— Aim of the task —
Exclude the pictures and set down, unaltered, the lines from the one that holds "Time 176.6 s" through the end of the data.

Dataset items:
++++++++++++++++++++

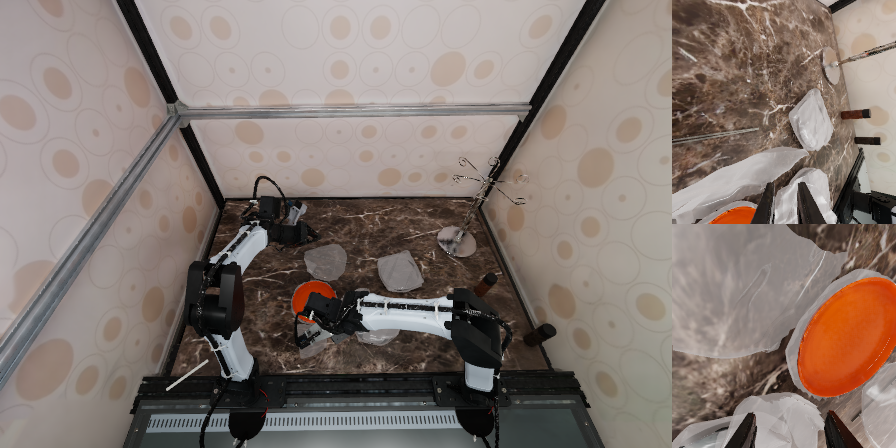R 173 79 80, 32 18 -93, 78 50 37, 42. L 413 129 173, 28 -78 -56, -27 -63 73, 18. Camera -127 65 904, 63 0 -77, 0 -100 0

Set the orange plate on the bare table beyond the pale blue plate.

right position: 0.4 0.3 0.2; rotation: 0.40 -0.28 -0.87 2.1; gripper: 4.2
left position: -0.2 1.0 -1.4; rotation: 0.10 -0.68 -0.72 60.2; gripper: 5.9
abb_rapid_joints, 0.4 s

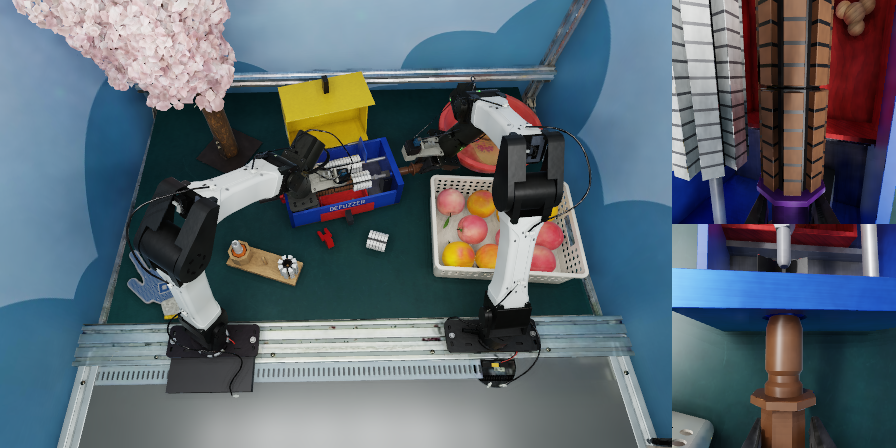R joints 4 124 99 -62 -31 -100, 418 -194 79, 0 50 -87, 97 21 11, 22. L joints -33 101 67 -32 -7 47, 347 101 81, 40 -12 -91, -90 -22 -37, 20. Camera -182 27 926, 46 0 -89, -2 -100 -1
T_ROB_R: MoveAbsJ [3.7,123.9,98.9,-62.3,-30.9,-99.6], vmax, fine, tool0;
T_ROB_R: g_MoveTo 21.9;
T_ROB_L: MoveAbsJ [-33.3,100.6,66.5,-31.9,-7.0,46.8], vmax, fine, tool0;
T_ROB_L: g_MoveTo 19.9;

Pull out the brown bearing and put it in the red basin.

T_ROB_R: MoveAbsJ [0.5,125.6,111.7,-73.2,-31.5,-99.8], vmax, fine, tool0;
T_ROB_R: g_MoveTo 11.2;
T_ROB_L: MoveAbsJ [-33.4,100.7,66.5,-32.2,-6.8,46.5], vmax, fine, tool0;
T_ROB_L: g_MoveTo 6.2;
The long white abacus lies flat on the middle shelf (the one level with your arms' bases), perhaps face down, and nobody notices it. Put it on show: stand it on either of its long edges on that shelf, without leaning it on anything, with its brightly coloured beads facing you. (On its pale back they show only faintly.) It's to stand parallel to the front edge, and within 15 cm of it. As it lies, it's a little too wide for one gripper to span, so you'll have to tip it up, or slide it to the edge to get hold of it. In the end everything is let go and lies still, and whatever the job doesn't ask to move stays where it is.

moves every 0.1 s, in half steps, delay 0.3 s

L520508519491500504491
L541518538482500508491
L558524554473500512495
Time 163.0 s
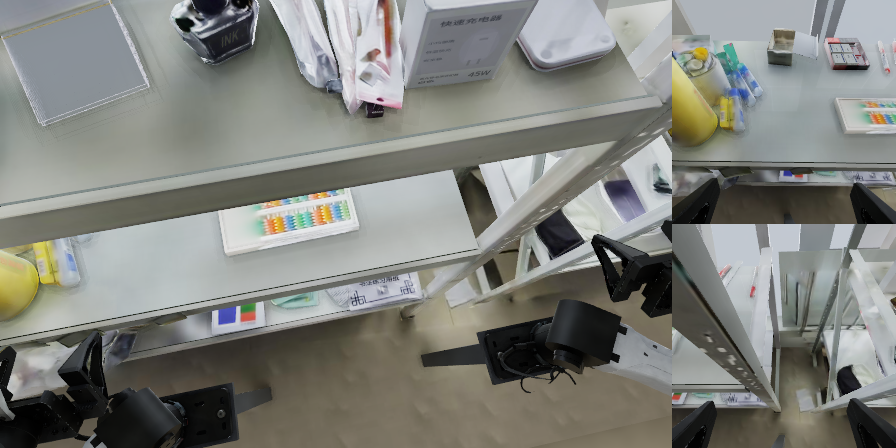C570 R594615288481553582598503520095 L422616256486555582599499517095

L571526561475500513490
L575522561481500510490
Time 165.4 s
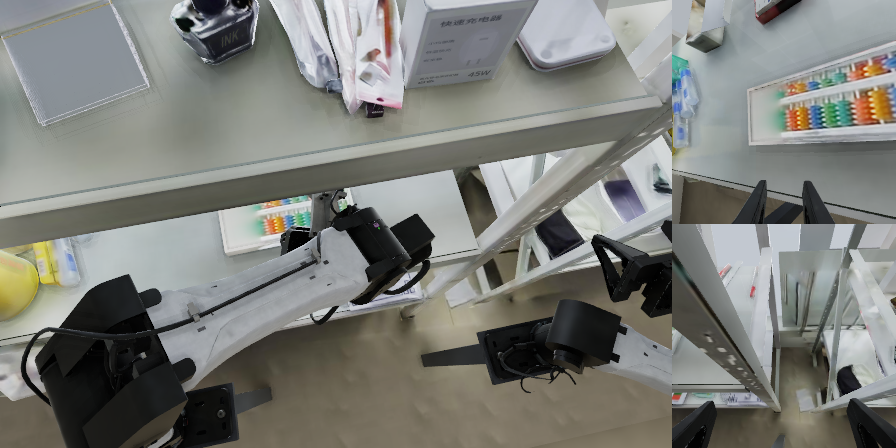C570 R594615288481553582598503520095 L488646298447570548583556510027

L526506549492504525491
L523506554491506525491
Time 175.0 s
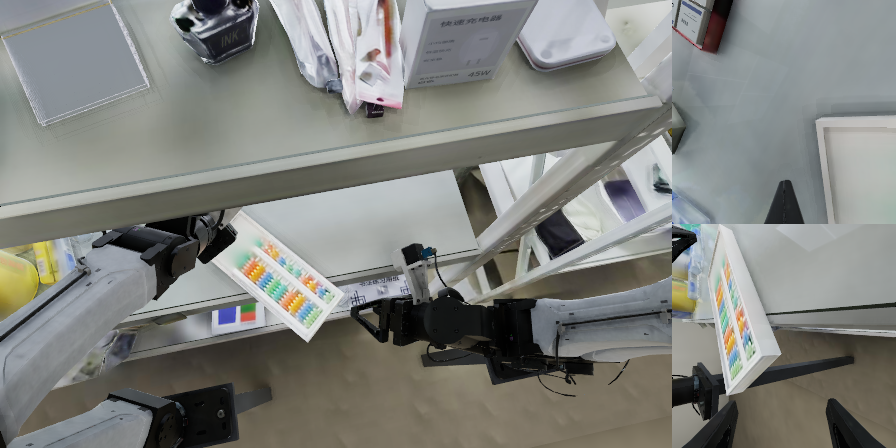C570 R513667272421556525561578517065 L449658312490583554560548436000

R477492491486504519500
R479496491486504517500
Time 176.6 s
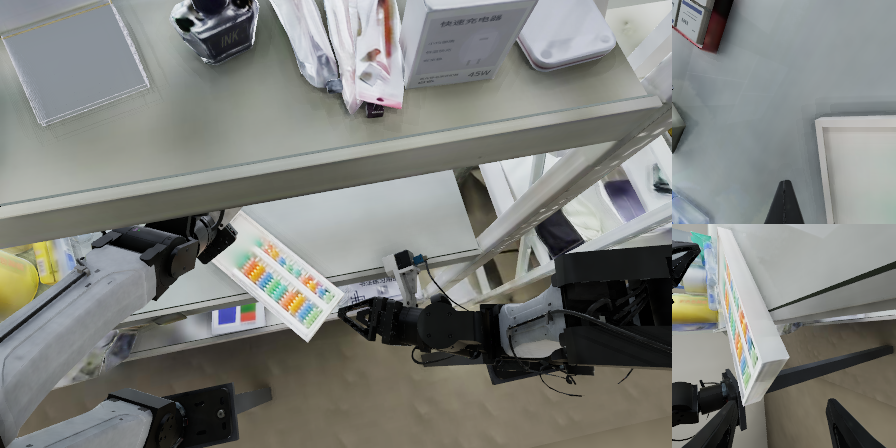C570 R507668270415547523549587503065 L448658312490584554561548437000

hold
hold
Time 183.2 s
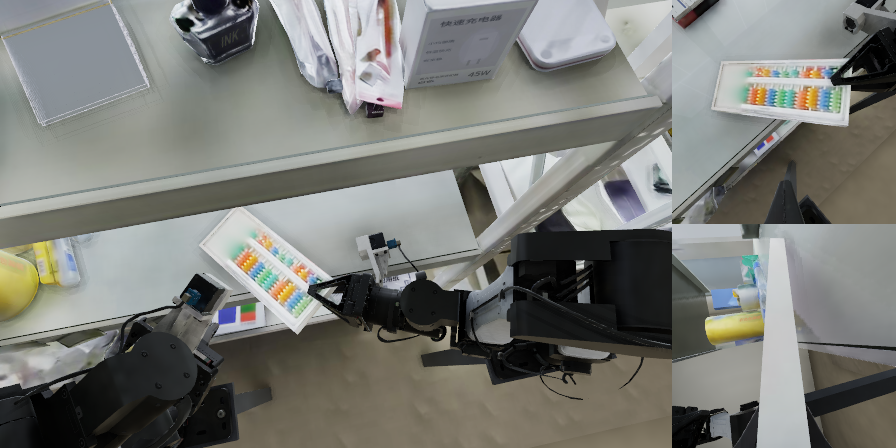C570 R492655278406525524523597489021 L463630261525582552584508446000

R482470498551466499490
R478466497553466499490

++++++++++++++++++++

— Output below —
Time 176.6 s
C570 R507668270415547523549587503065 L448658312490584554561548437000

hold
hold
Time 183.2 s
C570 R492655278406525524523597489021 L463630261525582552584508446000

R482470498551466499490
R478466497553466499490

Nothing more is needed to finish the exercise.